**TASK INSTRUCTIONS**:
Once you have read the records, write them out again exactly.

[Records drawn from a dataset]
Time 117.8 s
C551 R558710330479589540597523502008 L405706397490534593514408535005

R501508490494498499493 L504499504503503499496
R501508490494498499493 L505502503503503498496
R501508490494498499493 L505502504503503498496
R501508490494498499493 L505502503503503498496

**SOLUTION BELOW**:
Time 117.8 s
C551 R558710330479589540597523502008 L405706397490534593514408535005

R501508490494498499493 L504499504503503499496
R501508490494498499493 L505502503503503498496
R501508490494498499493 L505502504503503498496
R501508490494498499493 L505502503503503498496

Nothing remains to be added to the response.